As described in detail above, the writing implement of the present invention does not generate air bubbles in the ink storage part with the passage of time, and is excellent in ink dischargeability.

Claims (4)

[Claims] 1. A writing instrument comprising an ink container formed in a container having a pen tip attached to a tip thereof, and an ink composition and an ink backflow preventer filled in the ink container.
The ink composition contains at least a pigment, a dispersant, water, and a water-soluble organic solvent having two or more hydroxyl groups in a molecule, and the amount of the water-soluble organic solvent used is based on the total amount of the ink composition.

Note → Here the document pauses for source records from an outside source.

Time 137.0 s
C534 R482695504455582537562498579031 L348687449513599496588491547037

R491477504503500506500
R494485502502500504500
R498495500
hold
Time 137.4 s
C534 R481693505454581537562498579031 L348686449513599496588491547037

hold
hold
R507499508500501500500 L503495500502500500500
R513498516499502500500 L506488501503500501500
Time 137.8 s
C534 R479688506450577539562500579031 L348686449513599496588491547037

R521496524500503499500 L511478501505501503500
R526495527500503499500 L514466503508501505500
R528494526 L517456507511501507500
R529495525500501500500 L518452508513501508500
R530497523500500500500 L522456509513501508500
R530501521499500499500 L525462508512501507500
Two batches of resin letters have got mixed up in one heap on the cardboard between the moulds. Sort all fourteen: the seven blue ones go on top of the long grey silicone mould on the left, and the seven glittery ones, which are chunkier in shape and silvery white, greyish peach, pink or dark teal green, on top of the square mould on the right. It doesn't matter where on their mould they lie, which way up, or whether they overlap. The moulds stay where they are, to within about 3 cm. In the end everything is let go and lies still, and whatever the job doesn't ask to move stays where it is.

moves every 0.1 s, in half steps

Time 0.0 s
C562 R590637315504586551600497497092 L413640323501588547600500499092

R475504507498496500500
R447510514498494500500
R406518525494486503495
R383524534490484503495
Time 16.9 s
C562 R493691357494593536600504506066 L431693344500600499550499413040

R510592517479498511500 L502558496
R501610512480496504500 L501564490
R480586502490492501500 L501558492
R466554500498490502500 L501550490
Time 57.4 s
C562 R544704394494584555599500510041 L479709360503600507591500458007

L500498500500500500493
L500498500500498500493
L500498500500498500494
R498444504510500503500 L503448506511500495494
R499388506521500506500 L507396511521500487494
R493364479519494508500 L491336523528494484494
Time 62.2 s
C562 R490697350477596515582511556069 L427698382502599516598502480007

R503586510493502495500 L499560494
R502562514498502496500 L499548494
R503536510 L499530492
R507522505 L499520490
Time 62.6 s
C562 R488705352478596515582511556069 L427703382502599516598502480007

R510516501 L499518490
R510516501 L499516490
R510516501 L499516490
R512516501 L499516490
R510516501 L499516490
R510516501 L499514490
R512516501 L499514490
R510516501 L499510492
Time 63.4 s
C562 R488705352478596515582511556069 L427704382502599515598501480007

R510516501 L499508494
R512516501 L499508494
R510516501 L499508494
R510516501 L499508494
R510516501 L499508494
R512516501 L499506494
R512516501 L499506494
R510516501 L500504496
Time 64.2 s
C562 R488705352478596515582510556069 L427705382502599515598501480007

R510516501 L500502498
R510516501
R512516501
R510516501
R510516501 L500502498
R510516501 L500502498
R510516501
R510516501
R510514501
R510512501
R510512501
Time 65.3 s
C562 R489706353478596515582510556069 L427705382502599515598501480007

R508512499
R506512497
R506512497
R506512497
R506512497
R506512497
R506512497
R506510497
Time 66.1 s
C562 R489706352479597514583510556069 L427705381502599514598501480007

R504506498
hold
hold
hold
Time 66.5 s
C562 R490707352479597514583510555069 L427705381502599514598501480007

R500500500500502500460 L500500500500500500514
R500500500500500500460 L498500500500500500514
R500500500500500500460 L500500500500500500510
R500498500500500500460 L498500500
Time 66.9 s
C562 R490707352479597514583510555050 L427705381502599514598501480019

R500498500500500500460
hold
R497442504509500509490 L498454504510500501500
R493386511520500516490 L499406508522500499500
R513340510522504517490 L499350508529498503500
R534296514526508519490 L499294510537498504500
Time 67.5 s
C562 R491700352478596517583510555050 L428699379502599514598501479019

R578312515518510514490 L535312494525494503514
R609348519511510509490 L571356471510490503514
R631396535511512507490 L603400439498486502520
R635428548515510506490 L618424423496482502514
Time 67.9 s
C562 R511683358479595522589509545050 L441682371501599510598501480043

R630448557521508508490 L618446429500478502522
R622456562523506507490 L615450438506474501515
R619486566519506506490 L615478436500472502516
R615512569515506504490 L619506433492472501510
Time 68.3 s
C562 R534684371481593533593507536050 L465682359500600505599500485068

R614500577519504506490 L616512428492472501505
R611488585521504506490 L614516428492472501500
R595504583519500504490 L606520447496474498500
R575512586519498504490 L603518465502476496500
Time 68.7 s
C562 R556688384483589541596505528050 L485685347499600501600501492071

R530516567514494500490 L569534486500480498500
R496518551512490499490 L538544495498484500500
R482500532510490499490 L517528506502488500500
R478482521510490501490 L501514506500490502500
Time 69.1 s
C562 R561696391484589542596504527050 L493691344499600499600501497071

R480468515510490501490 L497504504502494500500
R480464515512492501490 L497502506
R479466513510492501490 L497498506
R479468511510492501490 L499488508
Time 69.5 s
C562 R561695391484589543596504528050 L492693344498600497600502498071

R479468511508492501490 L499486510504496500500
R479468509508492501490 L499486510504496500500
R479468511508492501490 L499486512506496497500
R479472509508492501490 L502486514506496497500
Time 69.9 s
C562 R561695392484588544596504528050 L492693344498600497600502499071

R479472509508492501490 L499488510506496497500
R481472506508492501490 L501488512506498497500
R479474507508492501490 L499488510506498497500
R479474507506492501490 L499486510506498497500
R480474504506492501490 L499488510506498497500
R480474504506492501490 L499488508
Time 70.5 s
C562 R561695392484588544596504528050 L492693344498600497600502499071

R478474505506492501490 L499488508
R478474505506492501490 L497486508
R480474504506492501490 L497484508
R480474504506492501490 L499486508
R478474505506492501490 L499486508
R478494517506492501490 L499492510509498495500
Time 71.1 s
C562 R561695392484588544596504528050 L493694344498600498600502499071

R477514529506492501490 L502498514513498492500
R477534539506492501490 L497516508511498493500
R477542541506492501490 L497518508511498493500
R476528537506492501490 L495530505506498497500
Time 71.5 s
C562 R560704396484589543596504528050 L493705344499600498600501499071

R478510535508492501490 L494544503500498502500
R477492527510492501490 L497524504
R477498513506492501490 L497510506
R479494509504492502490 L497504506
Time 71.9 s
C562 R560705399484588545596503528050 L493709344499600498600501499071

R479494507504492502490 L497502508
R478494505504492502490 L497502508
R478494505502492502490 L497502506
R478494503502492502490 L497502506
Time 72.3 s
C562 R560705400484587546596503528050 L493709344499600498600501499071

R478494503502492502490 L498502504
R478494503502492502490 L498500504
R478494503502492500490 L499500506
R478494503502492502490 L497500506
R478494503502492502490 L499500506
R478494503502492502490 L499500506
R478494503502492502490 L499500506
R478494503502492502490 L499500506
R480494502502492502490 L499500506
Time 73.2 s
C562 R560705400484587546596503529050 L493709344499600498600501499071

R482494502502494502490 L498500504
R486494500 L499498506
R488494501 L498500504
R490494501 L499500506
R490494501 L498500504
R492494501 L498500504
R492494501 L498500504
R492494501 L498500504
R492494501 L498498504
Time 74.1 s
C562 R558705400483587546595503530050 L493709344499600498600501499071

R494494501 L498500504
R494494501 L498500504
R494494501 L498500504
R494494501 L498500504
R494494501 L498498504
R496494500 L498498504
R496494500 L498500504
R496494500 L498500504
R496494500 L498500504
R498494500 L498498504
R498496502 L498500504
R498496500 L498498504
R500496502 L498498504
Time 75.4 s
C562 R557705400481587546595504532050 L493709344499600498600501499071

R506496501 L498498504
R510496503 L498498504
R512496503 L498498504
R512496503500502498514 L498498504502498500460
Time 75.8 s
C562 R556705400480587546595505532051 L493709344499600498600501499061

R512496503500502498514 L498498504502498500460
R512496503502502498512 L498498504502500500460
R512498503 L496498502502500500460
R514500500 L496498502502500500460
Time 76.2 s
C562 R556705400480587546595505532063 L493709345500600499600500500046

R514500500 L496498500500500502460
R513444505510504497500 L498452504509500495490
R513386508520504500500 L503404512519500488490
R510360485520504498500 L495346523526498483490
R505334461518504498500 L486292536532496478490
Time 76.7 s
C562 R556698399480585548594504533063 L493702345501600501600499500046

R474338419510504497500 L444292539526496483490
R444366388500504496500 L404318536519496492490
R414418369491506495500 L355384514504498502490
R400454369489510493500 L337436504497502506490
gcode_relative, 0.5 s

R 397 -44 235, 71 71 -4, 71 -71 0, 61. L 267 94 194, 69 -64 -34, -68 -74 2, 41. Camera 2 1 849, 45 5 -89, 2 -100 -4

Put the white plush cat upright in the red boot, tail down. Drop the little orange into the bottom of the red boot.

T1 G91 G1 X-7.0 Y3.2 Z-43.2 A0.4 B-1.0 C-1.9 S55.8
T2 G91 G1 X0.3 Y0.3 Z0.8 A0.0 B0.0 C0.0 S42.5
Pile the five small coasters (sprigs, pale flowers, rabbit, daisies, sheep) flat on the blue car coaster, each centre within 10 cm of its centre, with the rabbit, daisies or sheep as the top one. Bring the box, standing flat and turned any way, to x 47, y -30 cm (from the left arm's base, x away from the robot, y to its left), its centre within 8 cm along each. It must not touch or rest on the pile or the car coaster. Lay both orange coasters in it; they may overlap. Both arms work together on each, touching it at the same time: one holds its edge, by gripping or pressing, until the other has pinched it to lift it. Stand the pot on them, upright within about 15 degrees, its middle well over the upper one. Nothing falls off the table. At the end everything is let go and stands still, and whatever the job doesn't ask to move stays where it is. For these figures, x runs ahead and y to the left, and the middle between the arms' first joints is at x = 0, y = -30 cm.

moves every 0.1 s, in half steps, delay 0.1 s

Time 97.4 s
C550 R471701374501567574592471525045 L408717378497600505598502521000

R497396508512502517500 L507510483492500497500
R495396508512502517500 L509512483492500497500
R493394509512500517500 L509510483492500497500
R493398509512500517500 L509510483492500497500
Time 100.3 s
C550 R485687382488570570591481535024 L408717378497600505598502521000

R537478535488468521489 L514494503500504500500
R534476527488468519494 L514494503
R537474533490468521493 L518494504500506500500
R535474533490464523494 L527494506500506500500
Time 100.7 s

Writing instrument characterized in that the content is 40 to 70% by weight. 2. The writing implement according to claim 1, wherein the pen tip is a ballpoint pen. 3. The writing instrument according to claim 1, wherein the pen tip is a fiber core or a resin molded product. 4. The writing implement according to claim 2, wherein the pigment contains at least aluminum powder or titanium oxide.